- Orbison in 2010
- Born: Barbara Anne Marie Wellhöner Jakobs January 10, 1950 Bielefeld, West Germany
- Died: December 6, 2011 (aged 61) Los Angeles, California, U.S.
- Occupations: Entrepreneur, music producer/publisher
- Years active: 1969−2011
- Spouse: Roy Orbison ​ ​(m. 1969; died 1988)​
- Children: 2, including Alex

= Barbara Orbison =

German entrepreneur and music producer (1950–2011)

Barbara Orbison (born Barbara Anne Marie Wellhöner Jakobs; January 10, 1950 – December 6, 2011) was a German-born United States–based entrepreneur, music producer and publisher, and the second wife of American musician Roy Orbison.

==Biography==
Barbara Anne Marie Wellhöner Jakobs was born in Bielefeld, Germany, on January 10, 1950. Her mother was Friedel Hitz. Aged 18, she met the 32-year-old Orbison when he asked friends to introduce him to her at Batley Variety Club, West Riding of Yorkshire, England, during Orbison's UK tour. A few weeks later, two of Orbison's three sons died in a house fire. Barbara and Orbison married on March 25, 1969, in Hendersonville, Tennessee.
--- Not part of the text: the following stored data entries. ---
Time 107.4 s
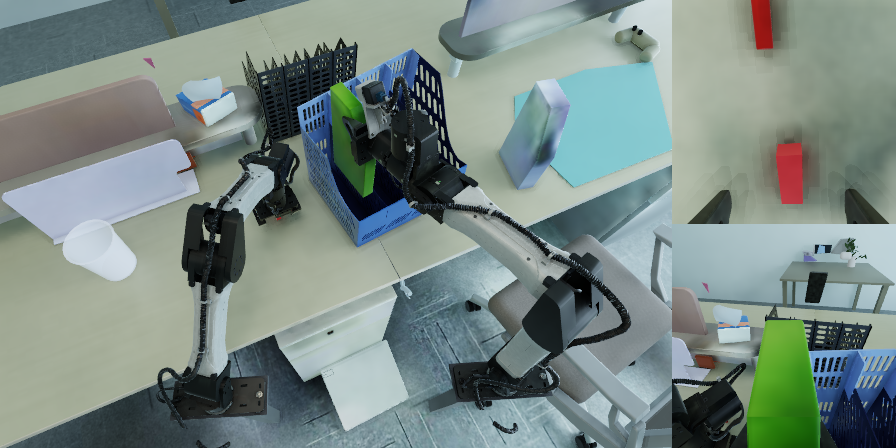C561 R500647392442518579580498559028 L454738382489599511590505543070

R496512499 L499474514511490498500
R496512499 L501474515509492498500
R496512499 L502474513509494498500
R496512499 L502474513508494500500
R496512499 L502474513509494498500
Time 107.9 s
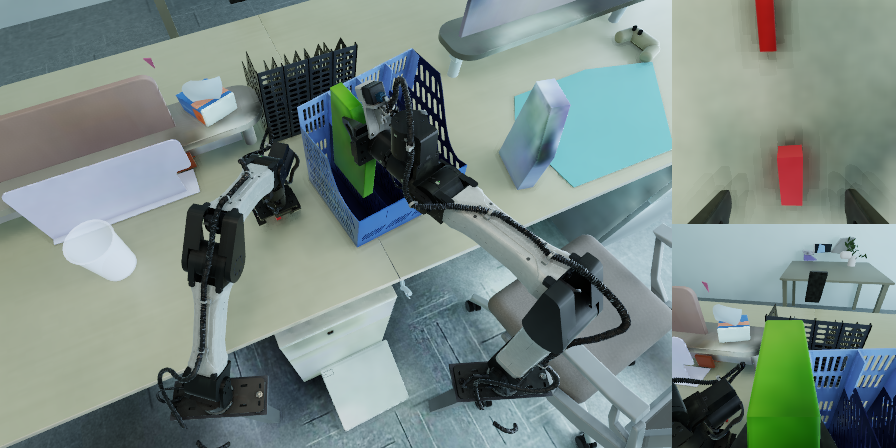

They divided their time between Nashville, Tennessee, and Malibu, California, bringing up their two sons, Roy Kelton Orbison, Jr. (born 1970) and Alexander "Orbi" Orbison (born 1975).

During the 1980s, she managed her husband's career and was the executive producer of his 1987 album, In Dreams: The Greatest Hits, plus his January 1988 televised music special, Roy Orbison and Friends: A Black and White Night. Following her husband's death on December 6, 1988, she took charge of his business affairs and dedicated herself to promoting his music to subsequent generations.

She worked with friend and fellow artist Jeff Lynne to assemble the posthumous release of the King of Hearts album in 1992 (an album which was re-issued in 2007 by Sony BMG after they took charge of Virgin's catalog in 2005) as well as other record projects. She co-produced Only the Lonely: The Roy Orbison Story, a European stage musical.

In late 1993, the family home in Malibu was destroyed by brush fires. Although she maintained a residence on the West Coast, she returned to Nashville where she purchased a home as well as a commercial property to house her music publishing business. Her company, Still Working Music employs songwriters such as Tommy Lee James and Chase Bryant.

Orbison was also involved with charitable causes in aid of the homeless. For Showtime, in 1990, she produced a Roy Orbison tribute at the Universal Amphitheatre in Los Angeles that raised in excess of $1 million for the city's homeless. She personally funded "Orbison House", a 21-unit residence for the mentally impaired homeless of Los Angeles.

She produced Damien Leith's album, Roy: A Tribute to Roy Orbison, which was released by Sony BMG in Australia on 15 April 2011 to coincide with Roy Orbison's 75th birthday.

==Death==
Orbison was hospitalized from May 2011 until her death from pancreatic cancer on December 6, 2011. She was buried next to her husband at Westwood Village Memorial Park Cemetery in Los Angeles. This was followed by a celebration of her life in Nashville, Tennessee. Orbison died on the 23rd anniversary of her husband's death.